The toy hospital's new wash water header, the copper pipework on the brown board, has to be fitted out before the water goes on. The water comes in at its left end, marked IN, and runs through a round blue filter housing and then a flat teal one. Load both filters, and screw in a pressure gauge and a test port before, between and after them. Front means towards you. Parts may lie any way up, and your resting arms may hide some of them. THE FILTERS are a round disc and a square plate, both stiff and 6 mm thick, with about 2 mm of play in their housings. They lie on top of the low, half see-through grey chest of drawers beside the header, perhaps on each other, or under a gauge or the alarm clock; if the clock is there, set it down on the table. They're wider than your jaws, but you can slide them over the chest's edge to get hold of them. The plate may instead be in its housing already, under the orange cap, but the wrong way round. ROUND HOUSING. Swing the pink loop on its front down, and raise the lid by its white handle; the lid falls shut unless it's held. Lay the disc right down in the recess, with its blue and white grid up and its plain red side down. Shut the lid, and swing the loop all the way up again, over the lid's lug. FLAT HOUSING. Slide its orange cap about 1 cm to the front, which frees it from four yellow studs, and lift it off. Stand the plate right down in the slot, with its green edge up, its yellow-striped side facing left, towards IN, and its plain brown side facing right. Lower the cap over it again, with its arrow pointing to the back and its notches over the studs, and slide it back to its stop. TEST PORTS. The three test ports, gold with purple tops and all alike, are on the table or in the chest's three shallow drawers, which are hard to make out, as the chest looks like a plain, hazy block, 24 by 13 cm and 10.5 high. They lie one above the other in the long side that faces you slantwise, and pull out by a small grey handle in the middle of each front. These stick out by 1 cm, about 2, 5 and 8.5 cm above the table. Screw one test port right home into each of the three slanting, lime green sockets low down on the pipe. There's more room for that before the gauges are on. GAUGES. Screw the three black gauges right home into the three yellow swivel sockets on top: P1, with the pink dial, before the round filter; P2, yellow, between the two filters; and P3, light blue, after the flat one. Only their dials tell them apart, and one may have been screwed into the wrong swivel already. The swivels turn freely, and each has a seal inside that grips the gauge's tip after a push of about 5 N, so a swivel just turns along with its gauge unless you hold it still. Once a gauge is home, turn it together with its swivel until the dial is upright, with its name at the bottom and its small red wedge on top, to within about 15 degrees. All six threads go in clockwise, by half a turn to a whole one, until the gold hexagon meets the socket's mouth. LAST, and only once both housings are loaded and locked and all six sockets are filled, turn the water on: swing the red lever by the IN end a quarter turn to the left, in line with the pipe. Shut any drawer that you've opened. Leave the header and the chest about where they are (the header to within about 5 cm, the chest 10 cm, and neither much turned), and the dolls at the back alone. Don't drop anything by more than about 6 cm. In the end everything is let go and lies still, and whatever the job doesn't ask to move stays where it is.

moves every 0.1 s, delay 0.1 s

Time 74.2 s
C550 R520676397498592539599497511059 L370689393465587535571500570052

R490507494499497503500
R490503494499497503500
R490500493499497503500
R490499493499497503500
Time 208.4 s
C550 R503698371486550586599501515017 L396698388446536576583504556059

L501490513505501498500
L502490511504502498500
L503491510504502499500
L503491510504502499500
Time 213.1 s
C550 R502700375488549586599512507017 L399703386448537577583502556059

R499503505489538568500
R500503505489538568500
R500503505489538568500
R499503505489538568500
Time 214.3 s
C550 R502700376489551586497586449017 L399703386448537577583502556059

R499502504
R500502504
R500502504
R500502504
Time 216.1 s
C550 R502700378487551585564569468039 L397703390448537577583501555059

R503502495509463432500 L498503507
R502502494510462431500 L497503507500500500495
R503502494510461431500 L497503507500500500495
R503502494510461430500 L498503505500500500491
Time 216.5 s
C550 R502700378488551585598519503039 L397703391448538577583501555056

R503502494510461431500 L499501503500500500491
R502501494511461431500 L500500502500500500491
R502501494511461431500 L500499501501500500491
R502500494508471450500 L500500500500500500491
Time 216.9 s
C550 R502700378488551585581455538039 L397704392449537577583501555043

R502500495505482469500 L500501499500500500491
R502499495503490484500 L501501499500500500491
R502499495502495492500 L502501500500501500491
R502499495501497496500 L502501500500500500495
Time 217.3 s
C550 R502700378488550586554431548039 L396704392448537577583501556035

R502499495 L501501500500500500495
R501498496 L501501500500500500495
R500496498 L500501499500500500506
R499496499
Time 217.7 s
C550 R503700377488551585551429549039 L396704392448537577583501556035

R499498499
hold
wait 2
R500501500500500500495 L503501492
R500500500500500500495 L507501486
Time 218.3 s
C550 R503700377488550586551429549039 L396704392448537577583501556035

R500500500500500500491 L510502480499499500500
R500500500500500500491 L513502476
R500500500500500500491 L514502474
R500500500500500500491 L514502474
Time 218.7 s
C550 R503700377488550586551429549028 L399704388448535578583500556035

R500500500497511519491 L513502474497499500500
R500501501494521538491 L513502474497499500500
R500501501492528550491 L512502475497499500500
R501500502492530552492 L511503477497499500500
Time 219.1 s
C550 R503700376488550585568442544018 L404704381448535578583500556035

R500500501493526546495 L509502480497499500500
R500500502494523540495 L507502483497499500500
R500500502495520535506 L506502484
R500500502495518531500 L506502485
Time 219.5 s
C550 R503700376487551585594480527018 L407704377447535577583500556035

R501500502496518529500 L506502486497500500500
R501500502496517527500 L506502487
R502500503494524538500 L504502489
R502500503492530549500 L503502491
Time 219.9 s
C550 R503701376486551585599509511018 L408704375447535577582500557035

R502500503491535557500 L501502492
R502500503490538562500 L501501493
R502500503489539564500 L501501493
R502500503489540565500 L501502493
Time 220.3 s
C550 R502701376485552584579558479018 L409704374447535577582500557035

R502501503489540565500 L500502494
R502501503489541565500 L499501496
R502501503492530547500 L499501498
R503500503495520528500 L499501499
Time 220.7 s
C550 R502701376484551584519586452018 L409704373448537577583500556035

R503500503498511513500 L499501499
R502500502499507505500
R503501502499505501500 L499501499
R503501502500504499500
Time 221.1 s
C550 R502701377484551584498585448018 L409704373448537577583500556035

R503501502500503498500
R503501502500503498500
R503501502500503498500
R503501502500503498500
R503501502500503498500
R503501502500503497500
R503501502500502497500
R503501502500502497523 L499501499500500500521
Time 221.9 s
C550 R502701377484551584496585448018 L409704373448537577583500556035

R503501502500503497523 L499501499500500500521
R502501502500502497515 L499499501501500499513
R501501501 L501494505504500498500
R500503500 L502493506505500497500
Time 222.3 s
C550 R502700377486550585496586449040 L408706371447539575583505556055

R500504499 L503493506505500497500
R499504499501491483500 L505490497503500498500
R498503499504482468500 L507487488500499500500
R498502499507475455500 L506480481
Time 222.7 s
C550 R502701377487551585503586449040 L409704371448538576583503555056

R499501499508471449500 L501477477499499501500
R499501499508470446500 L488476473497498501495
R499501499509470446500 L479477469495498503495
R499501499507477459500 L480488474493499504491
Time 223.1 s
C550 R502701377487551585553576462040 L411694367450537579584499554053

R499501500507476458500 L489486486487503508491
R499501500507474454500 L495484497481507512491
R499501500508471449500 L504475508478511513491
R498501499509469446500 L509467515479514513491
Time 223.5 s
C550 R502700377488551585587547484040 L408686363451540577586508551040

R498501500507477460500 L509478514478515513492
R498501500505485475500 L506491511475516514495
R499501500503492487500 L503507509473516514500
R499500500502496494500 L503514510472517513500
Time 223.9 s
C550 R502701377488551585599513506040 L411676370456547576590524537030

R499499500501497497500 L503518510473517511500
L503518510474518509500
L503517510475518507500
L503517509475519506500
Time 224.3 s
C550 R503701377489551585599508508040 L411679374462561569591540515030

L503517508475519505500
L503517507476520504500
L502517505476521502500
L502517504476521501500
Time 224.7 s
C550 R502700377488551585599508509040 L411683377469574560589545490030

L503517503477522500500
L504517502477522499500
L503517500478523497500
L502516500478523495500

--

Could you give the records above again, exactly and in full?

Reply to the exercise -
The toy hospital's new wash water header, the copper pipework on the brown board, has to be fitted out before the water goes on. The water comes in at its left end, marked IN, and runs through a round blue filter housing and then a flat teal one. Load both filters, and screw in a pressure gauge and a test port before, between and after them. Front means towards you. Parts may lie any way up, and your resting arms may hide some of them. THE FILTERS are a round disc and a square plate, both stiff and 6 mm thick, with about 2 mm of play in their housings. They lie on top of the low, half see-through grey chest of drawers beside the header, perhaps on each other, or under a gauge or the alarm clock; if the clock is there, set it down on the table. They're wider than your jaws, but you can slide them over the chest's edge to get hold of them. The plate may instead be in its housing already, under the orange cap, but the wrong way round. ROUND HOUSING. Swing the pink loop on its front down, and raise the lid by its white handle; the lid falls shut unless it's held. Lay the disc right down in the recess, with its blue and white grid up and its plain red side down. Shut the lid, and swing the loop all the way up again, over the lid's lug. FLAT HOUSING. Slide its orange cap about 1 cm to the front, which frees it from four yellow studs, and lift it off. Stand the plate right down in the slot, with its green edge up, its yellow-striped side facing left, towards IN, and its plain brown side facing right. Lower the cap over it again, with its arrow pointing to the back and its notches over the studs, and slide it back to its stop. TEST PORTS. The three test ports, gold with purple tops and all alike, are on the table or in the chest's three shallow drawers, which are hard to make out, as the chest looks like a plain, hazy block, 24 by 13 cm and 10.5 high. They lie one above the other in the long side that faces you slantwise, and pull out by a small grey handle in the middle of each front. These stick out by 1 cm, about 2, 5 and 8.5 cm above the table. Screw one test port right home into each of the three slanting, lime green sockets low down on the pipe. There's more room for that before the gauges are on. GAUGES. Screw the three black gauges right home into the three yellow swivel sockets on top: P1, with the pink dial, before the round filter; P2, yellow, between the two filters; and P3, light blue, after the flat one. Only their dials tell them apart, and one may have been screwed into the wrong swivel already. The swivels turn freely, and each has a seal inside that grips the gauge's tip after a push of about 5 N, so a swivel just turns along with its gauge unless you hold it still. Once a gauge is home, turn it together with its swivel until the dial is upright, with its name at the bottom and its small red wedge on top, to within about 15 degrees. All six threads go in clockwise, by half a turn to a whole one, until the gold hexagon meets the socket's mouth. LAST, and only once both housings are loaded and locked and all six sockets are filled, turn the water on: swing the red lever by the IN end a quarter turn to the left, in line with the pipe. Shut any drawer that you've opened. Leave the header and the chest about where they are (the header to within about 5 cm, the chest 10 cm, and neither much turned), and the dolls at the back alone. Don't drop anything by more than about 6 cm. In the end everything is let go and lies still, and whatever the job doesn't ask to move stays where it is.

moves every 0.1 s, delay 0.1 s

Time 74.2 s
C550 R520676397498592539599497511059 L370689393465587535571500570052

R490507494499497503500
R490503494499497503500
R490500493499497503500
R490499493499497503500
Time 208.4 s
C550 R503698371486550586599501515017 L396698388446536576583504556059

L501490513505501498500
L502490511504502498500
L503491510504502499500
L503491510504502499500
Time 213.1 s
C550 R502700375488549586599512507017 L399703386448537577583502556059

R499503505489538568500
R500503505489538568500
R500503505489538568500
R499503505489538568500
Time 214.3 s
C550 R502700376489551586497586449017 L399703386448537577583502556059

R499502504
R500502504
R500502504
R500502504
Time 216.1 s
C550 R502700378487551585564569468039 L397703390448537577583501555059

R503502495509463432500 L498503507
R502502494510462431500 L497503507500500500495
R503502494510461431500 L497503507500500500495
R503502494510461430500 L498503505500500500491
Time 216.5 s
C550 R502700378488551585598519503039 L397703391448538577583501555056

R503502494510461431500 L499501503500500500491
R502501494511461431500 L500500502500500500491
R502501494511461431500 L500499501501500500491
R502500494508471450500 L500500500500500500491
Time 216.9 s
C550 R502700378488551585581455538039 L397704392449537577583501555043

R502500495505482469500 L500501499500500500491
R502499495503490484500 L501501499500500500491
R502499495502495492500 L502501500500501500491
R502499495501497496500 L502501500500500500495
Time 217.3 s
C550 R502700378488550586554431548039 L396704392448537577583501556035

R502499495 L501501500500500500495
R501498496 L501501500500500500495
R500496498 L500501499500500500506
R499496499
Time 217.7 s
C550 R503700377488551585551429549039 L396704392448537577583501556035

R499498499
hold
wait 2
R500501500500500500495 L503501492
R500500500500500500495 L507501486
Time 218.3 s
C550 R503700377488550586551429549039 L396704392448537577583501556035

R500500500500500500491 L510502480499499500500
R500500500500500500491 L513502476
R500500500500500500491 L514502474
R500500500500500500491 L514502474
Time 218.7 s
C550 R503700377488550586551429549028 L399704388448535578583500556035

R500500500497511519491 L513502474497499500500
R500501501494521538491 L513502474497499500500
R500501501492528550491 L512502475497499500500
R501500502492530552492 L511503477497499500500
Time 219.1 s
C550 R503700376488550585568442544018 L404704381448535578583500556035

R500500501493526546495 L509502480497499500500
R500500502494523540495 L507502483497499500500
R500500502495520535506 L506502484
R500500502495518531500 L506502485
Time 219.5 s
C550 R503700376487551585594480527018 L407704377447535577583500556035

R501500502496518529500 L506502486497500500500
R501500502496517527500 L506502487
R502500503494524538500 L504502489
R502500503492530549500 L503502491
Time 219.9 s
C550 R503701376486551585599509511018 L408704375447535577582500557035

R502500503491535557500 L501502492
R502500503490538562500 L501501493
R502500503489539564500 L501501493
R502500503489540565500 L501502493
Time 220.3 s
C550 R502701376485552584579558479018 L409704374447535577582500557035

R502501503489540565500 L500502494
R502501503489541565500 L499501496
R502501503492530547500 L499501498
R503500503495520528500 L499501499
Time 220.7 s
C550 R502701376484551584519586452018 L409704373448537577583500556035

R503500503498511513500 L499501499
R502500502499507505500
R503501502499505501500 L499501499
R503501502500504499500
Time 221.1 s
C550 R502701377484551584498585448018 L409704373448537577583500556035

R503501502500503498500
R503501502500503498500
R503501502500503498500
R503501502500503498500
R503501502500503498500
R503501502500503497500
R503501502500502497500
R503501502500502497523 L499501499500500500521
Time 221.9 s
C550 R502701377484551584496585448018 L409704373448537577583500556035

R503501502500503497523 L499501499500500500521
R502501502500502497515 L499499501501500499513
R501501501 L501494505504500498500
R500503500 L502493506505500497500
Time 222.3 s
C550 R502700377486550585496586449040 L408706371447539575583505556055

R500504499 L503493506505500497500
R499504499501491483500 L505490497503500498500
R498503499504482468500 L507487488500499500500
R498502499507475455500 L506480481
Time 222.7 s
C550 R502701377487551585503586449040 L409704371448538576583503555056

R499501499508471449500 L501477477499499501500
R499501499508470446500 L488476473497498501495
R499501499509470446500 L479477469495498503495
R499501499507477459500 L480488474493499504491
Time 223.1 s
C550 R502701377487551585553576462040 L411694367450537579584499554053

R499501500507476458500 L489486486487503508491
R499501500507474454500 L495484497481507512491
R499501500508471449500 L504475508478511513491
R498501499509469446500 L509467515479514513491
Time 223.5 s
C550 R502700377488551585587547484040 L408686363451540577586508551040

R498501500507477460500 L509478514478515513492
R498501500505485475500 L506491511475516514495
R499501500503492487500 L503507509473516514500
R499500500502496494500 L503514510472517513500
Time 223.9 s
C550 R502701377488551585599513506040 L411676370456547576590524537030

R499499500501497497500 L503518510473517511500
L503518510474518509500
L503517510475518507500
L503517509475519506500
Time 224.3 s
C550 R503701377489551585599508508040 L411679374462561569591540515030

L503517508475519505500
L503517507476520504500
L502517505476521502500
L502517504476521501500
Time 224.7 s
C550 R502700377488551585599508509040 L411683377469574560589545490030

L503517503477522500500
L504517502477522499500
L503517500478523497500
L502516500478523495500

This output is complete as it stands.